Dear Rotarians in District 7950,
 
We have entered the season at the end of the calendar year where the observance of traditions hold us to be grateful and thankful for all we have experienced and received in our lives. At the same time we are looking forward to give to others to provide joy and happiness, to help those where is need.
 
The Clubs in our District 7950 have reason to celebrate the season, as virtually every Club has embraced and committed to donate an average of $100 per member to the Rotary Foundation during this Rotary year as its goal. Most Clubs are working towards this goal by encouraging and facilitating individual giving by members and substituting this through fundraising programs at the Club level.
 
Put together, this is a record for the District and each one of you is to be congratulated for this commitment towards the Rotary Foundation!
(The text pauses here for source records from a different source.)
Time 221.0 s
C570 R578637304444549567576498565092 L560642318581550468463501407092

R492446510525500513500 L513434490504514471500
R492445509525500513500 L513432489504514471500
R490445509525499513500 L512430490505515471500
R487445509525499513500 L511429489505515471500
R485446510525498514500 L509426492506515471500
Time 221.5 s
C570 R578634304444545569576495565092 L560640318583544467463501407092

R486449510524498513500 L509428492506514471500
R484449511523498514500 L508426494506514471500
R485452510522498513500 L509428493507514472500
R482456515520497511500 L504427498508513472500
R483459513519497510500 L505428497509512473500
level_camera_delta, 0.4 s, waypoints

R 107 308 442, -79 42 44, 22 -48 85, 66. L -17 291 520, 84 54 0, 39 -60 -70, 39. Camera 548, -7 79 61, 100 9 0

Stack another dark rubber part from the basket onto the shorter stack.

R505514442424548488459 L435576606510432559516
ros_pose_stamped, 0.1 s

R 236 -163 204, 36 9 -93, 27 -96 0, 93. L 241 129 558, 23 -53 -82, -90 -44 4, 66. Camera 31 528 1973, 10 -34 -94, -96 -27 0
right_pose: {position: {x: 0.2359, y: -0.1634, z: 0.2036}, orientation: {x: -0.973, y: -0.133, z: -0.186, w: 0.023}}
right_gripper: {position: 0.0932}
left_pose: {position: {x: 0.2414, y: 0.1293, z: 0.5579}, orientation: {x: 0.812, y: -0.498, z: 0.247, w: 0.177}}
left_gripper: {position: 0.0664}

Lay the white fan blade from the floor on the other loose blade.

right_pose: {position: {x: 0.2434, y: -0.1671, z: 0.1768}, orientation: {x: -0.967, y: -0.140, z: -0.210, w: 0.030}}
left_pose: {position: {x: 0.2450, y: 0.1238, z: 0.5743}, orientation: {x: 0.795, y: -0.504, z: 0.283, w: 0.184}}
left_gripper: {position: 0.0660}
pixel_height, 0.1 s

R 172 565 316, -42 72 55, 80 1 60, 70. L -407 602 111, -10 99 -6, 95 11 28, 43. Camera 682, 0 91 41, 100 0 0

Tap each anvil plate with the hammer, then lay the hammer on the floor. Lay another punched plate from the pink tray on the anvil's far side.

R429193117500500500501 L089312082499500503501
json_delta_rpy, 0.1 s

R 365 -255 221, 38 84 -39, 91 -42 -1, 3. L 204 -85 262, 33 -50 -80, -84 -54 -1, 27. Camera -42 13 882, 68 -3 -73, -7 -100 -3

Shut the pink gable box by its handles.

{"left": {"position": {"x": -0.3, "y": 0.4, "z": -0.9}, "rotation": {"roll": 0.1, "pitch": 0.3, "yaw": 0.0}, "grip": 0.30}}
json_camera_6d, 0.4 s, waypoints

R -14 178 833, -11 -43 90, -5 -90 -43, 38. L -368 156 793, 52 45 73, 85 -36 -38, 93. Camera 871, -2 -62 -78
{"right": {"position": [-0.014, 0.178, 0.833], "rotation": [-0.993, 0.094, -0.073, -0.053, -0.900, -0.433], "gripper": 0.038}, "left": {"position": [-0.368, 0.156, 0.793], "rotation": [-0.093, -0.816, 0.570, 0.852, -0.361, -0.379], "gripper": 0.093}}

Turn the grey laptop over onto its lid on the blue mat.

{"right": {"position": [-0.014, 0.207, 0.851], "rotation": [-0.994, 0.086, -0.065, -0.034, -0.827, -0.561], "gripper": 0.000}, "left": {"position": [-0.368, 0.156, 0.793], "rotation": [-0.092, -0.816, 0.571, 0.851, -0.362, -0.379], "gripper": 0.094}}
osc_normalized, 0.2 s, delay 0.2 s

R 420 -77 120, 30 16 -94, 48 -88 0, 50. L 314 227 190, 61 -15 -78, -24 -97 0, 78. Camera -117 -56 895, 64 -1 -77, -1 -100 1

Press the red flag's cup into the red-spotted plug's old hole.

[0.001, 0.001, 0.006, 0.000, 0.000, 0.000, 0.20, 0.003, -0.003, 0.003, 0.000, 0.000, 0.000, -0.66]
It truly represents service above self and I am grateful and thankful to each one of you!
 
The Rotary Foundation is the one Foundation through which Clubs and each of its member can either directly (by having it subsidize through grants your Club’s own programs), or indirectly (by enabling the Rotary Foundation supporting humanitarian programs worldwide) address local or international need.
 
 
 
 

PolioPlus, the most ambitious program in Rotary's history, is the volunteer arm of the Global Polio Eradication Initiative. For more than 25 years, Rotary has led the private sector in the global effort to rid the world of this crippling disease. Today, PolioPlus and its role in the initiative is recognized worldwide as a model of public-private cooperation in pursuit of a humanitarian goal.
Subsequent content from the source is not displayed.